The cyberattack on Change Healthcare that has caused disruptions across a wide swath of the industry has entered its third week. But why do these IT outages last so long?
It's a combination of ensuring that the hackers are no longer in the system and securing the vulnerability that allowed them to breach it in the first place, according to John Riggi, national advisor for cybersecurity and risk at the American Hospital Association.
"The victim must figure out how the bad guys broke into their network, where they are, throw them out and then seal that technical 'hole,'" Mr. Riggi told Becker's.
So it's not uncommon that IT interruptions persist weeks into a ransomware attack, like the one on UnitedHealth Group's Change Healthcare that took its payer and pharmacy applications offline. Lurie Children's Hospital of Chicago still doesn't have its MyChart patient portal restored following a Jan. 31 hack. The Joint Commission and AHA previously told healthcare organizations to plan for a month of downtime following a cyberattack.
But Mr. Riggi, who spent more than two decades at the FBI, said it could take even longer to fully recover. "These disruptions could linger for several months or a year, and legacy systems that may not have been backed up or destroyed during the attack may become totally unrecoverable," he said.
In the meantime, patients and providers can be left in limbo, unable to access online medical records or pay or bill for services.
"First, the victim organization and their forensics team must ensure that the adversary which penetrated their network has been isolated and eradicated from the network," Mr. Riggi said. "Depending upon the size and complexity of the network this could prove challenging."
Change Healthcare, which processes 15 billion transactions annually, is huge. AHA President and CEO Rick Pollack called the cyberattack the "most serious incident of its kind leveled against a U.S. healthcare organization."
So this type of healthcare hack is already unprecedented. The recovery likely will be as well.
"Once the adversary is contained, steps must be taken to ensure the adversary has been totally eliminated from the network and no 'back doors' have been left behind," Mr.

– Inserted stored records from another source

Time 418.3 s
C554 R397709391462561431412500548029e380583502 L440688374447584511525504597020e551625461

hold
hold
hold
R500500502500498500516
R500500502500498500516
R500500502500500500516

Riggi explained. "Then, once deemed safe to do so, which may take weeks, a methodical and sequenced restoration of services must begin — and that is if the backups themselves have not been corrupted or encrypted."
Change Healthcare is working alongside law enforcement as well as some heavy hitters in the cybersecurity field — Google subsidiary Mandiant and Palo Alto Networks — on the response. The company said March 5 it plans to have its data center rebuilt and database cancer services restored this week before turning its full focus to the reinstatement of applications and services.
"Rest assured, if we suspect an issue, we will immediately sever connections," Change Healthcare stated. "Safe restoration remains of utmost importance. We will not take shortcuts, and we continue to work around the clock to get there."